In effect US policy seems to be aimed at a South Asian version of the superpower Strategic Arms Limitation Treaty. India and Pakistan are supposed to agree to certain limits on the arms race, keeping what weapons they already have. They only have to set bounds to the threat they pose to each others' population, not end them. All that India and Pakistan have to do is "agree to pursue the goal of capping, then reducing, and finally eliminating weapons of mass destruction." Without a definite time-frame or any real commitment, it is very reminiscent of Article VI of the Treaty on the Non-Proliferation of Nuclear Weapons, which commits each party to it to "pursue negotiations in good faith on effective measures relating to cessation of the nuclear arms race at an early date and to nuclear disarmament, and on a treaty on general and complete disarmament." Signed by the US and the USSR in July 1968, this treaty has yielded nothing resembling even a single step towards "general and complete disarmament" in twenty-five years, as the US well knows.
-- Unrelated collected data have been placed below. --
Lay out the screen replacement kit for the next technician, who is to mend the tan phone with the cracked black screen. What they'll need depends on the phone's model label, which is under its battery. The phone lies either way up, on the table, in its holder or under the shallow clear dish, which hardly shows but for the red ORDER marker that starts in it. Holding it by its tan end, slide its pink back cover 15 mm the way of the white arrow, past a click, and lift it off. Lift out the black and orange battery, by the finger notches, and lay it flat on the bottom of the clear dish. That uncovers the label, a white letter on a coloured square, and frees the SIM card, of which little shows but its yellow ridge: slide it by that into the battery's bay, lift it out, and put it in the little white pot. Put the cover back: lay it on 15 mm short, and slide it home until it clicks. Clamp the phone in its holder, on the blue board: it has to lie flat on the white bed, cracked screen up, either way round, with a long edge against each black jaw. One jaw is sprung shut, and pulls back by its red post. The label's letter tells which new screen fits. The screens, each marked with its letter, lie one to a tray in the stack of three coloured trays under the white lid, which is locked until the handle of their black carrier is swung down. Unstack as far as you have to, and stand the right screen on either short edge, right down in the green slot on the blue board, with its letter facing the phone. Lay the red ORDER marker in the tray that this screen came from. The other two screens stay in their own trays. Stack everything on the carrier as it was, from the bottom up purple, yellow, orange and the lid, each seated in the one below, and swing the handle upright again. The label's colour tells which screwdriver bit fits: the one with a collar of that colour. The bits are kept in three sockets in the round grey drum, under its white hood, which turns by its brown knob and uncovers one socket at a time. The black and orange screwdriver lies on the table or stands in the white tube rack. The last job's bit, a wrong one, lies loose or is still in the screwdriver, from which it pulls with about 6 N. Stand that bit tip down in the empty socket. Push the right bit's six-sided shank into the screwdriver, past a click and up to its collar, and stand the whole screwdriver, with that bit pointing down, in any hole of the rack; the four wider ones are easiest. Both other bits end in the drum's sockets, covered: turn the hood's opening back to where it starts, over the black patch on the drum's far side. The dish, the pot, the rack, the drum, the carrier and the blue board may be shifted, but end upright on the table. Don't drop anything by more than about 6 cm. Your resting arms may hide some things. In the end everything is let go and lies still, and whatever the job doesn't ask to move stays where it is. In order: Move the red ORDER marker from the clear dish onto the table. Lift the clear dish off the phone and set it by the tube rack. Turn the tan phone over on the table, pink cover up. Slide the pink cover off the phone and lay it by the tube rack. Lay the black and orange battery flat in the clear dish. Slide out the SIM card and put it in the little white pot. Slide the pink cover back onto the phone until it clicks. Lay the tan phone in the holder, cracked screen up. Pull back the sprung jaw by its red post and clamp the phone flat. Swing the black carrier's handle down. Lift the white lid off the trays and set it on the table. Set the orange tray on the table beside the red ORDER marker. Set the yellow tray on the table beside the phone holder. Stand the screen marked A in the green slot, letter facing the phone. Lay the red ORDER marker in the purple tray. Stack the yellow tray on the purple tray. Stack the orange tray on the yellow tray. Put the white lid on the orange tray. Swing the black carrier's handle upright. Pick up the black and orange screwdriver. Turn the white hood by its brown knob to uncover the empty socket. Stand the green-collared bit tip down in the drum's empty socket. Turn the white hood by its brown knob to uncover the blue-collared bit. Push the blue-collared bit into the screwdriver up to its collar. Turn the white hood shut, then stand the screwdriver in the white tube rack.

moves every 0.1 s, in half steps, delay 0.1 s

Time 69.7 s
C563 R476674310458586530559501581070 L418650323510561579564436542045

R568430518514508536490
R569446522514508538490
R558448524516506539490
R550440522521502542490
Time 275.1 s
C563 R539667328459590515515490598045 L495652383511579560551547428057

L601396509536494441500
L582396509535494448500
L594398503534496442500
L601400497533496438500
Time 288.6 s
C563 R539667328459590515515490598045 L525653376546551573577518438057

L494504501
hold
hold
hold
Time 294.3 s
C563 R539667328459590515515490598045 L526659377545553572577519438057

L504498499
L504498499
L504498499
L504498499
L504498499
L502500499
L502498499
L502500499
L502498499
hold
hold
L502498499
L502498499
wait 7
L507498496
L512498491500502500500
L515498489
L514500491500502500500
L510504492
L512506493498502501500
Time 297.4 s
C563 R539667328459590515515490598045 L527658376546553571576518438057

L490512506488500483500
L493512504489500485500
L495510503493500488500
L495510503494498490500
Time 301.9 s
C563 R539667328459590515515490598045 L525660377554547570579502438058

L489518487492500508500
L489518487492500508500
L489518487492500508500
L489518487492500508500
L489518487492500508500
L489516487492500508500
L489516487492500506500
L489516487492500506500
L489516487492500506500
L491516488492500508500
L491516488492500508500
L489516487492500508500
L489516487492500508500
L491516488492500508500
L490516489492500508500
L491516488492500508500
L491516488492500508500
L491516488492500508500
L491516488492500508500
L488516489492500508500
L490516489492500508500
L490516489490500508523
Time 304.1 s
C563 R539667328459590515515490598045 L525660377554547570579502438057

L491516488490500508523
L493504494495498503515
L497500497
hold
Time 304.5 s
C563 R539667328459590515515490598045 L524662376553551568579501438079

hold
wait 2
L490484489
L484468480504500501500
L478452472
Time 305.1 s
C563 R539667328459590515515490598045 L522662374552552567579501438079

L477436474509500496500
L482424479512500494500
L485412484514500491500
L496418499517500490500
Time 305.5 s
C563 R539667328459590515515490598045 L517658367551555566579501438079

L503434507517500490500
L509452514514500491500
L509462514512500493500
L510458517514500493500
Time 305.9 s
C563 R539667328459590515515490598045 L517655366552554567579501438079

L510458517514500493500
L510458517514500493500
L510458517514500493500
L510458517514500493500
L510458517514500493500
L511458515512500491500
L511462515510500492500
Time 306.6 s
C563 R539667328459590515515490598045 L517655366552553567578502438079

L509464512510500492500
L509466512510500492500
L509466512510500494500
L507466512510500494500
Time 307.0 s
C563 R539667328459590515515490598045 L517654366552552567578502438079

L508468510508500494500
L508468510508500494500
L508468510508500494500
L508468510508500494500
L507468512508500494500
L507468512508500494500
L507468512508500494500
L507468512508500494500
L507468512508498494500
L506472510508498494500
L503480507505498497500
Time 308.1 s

It seems the US has rushed itself across a policy threshold to pragmatism; nuclear non-proliferation as an absolute end in itself is to be surrendered - it was never very convincing anyway given the blind eye the US turned to the Israeli nuclear weapons programme. India and Pakistan will be allowed to threaten each other with nuclear weapons, the two states will be able to continue stealing resources from their people for an endless, but not open-ended arms race. They can have more of what they already have, but no new weapons that will upset the balance. This means of course that demands for a total nuclear disarmament, including by the United States, become out of the question for any "reasonable" US administration. The Pentagon must be ecstatic.